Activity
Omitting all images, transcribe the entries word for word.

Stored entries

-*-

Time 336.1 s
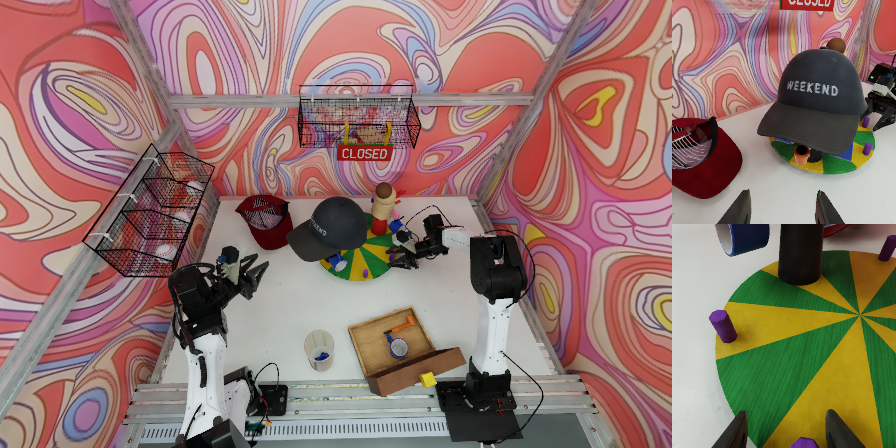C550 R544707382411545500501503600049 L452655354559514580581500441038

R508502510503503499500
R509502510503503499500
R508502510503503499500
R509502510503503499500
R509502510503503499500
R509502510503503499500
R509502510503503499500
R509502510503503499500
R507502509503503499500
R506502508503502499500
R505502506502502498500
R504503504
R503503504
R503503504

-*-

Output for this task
Time 336.1 s
C550 R544707382411545500501503600049 L452655354559514580581500441038

R508502510503503499500
R509502510503503499500
R508502510503503499500
R509502510503503499500
R509502510503503499500
R509502510503503499500
R509502510503503499500
R509502510503503499500
R507502509503503499500
R506502508503502499500
R505502506502502498500
R504503504
R503503504
R503503504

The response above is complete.